How would you live if you knew you were dying?
The 2019 documentary “The Long Goodbye: The Kara Tippetts Story” sets out to make us consider our own answer to this question. It moves us to consider how we should live in light of pain and death, and even puts forward a vision of beauty in the midst of suffering.
Kara Tippetts — a pastor’s wife and mother from Colorado — was known in the evangelical Christian community for her blog, “Mundane Faithfulness.” But shortly after starting what she called her “mommy blog,” Tippetts was diagnosed with cancer in July 2012. She died of breast cancer in March 2015. The documentary follows Tippetts in the last years of her life, telling her story of suffering through footage and interviews with her family and their friends.
The film opens with a clip in which Tippetts ponders her illness.
“What if instead of being angry at life, what if you learned something of love today?” she asks. “Why is it that we withhold love?”
And with that, the audience is brought into the everyday life of Tippetts, her husband, and their four children as they navigate a world in which their wife and mother is slowly dying. Director Jay Lyons moves us to empathize, as best we can, with Tippetts and those closest to her.
In one particularly tear-inducing scene, Tippetts’ husband, Jason, sitting on the bed with his wife, says she “always loved whoever was in front of her.” To this, Tippetts says quietly to her husband, “You’re talking about me in the past tense.”
Interspersed with scenes like this that show Tippetts’ suffering — such as her long, blonde hair being shaved away — we get glimpses of how the family and friends cope with this “long goodbye” to Tippetts.
Watching this documentary with my mother was poignant for me. Her family has a history of cancer, and her mother died of it after a 16-year battle. In many ways, my mother said, she identified with Tippetts’ children, as she grew up with the reality of her mom’s illness. Because of this, Tippett’s story wasn’t just about some American family to me; it wasn’t just “those people.” This easily could be my own family, and in some ways, it had been my mother’s.
The film constantly emphasizes the importance of today, of the present moment.

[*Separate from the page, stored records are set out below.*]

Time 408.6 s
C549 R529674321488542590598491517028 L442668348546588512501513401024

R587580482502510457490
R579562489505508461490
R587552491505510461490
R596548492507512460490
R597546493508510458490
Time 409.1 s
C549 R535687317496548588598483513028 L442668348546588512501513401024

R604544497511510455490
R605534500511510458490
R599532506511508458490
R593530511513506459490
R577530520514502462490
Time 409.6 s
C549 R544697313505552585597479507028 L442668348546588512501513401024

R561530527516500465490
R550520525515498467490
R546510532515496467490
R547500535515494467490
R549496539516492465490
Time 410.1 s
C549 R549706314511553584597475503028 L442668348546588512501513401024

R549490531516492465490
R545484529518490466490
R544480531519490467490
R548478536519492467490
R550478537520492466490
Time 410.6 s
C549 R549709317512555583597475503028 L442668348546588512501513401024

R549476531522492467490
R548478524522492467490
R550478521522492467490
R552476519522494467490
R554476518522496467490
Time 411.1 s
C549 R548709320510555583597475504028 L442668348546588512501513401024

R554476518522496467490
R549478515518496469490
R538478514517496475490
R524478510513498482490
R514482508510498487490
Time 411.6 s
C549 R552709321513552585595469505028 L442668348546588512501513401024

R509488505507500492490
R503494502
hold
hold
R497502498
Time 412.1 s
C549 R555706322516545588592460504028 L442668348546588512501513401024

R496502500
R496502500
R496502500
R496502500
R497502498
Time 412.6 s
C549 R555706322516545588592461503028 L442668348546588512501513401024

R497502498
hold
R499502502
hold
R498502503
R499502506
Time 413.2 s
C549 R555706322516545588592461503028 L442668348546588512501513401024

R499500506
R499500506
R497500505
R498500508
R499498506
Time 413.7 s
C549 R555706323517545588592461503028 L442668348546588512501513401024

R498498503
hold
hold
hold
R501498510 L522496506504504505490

In our culture of distracting technology and ever-full schedules, it is a necessary reminder of the importance of living in the present. Tippetts shows how her pain clarifies this truth — knowing she’s dying allows her to appreciate ordinary moments with her family of six all the more.
“I know that I love today, and I have today to go love another,” she said.
Tippetts and her husband even go so far as to call her cancer a “gift that exposed to us what’s important, what’s valuable.” This counterintuitive view on suffering ultimately comes from the couple’s faith in God.
“The world says I should be angry, that I should be shaking my fist at God,” Tippetts said, adding that suffering is not a mistake. “[God is] present in pain.”
But living a Christian life in the midst of suffering isn’t so easy. In an interview, Tippetts recounts one night she was struggling, right after she received a new cancer diagnosis. She remembers weeping while reading Phillippians 1.
“Lord, I don’t know if I believe you when you say to die is gain,” she said. “Do you believe to live is Christ?”
Tippetts reflects on her cancer as just one facet of her relationship with her heavenly Father, and she finds herself forced to wrestle with reality.
“I feel like I’m a little girl at a party whose dad’s asking her to leave early, and I’m throwing a fit,” she said. “I’m not afraid of dying. I just don’t want to go.”
In an ironically beautiful way, it’s this struggle of doubt in the midst of her suffering which leads Tippetts into a deeper relationship with God. Not everything is easy, she says, and that’s OK.
“It shows me that I’m needy,” Tippetts said. “I’m so needy for Jesus to walk with me through these last days, these last moments.”
Tippetts rejects the American notion that “we have to win and be better,” that we somehow have to beat pain to be successful. We’re all dying, she says, but the difference is she’s told that every day. Pain, especially on a small scale, has a role in our friendships, in our romances, in our bonds with family. Tippetts reminds the viewer that love of any kind requires sacrifice.
“If we’re supposed to love more today than we did yesterday, we have to get uncomfortable.”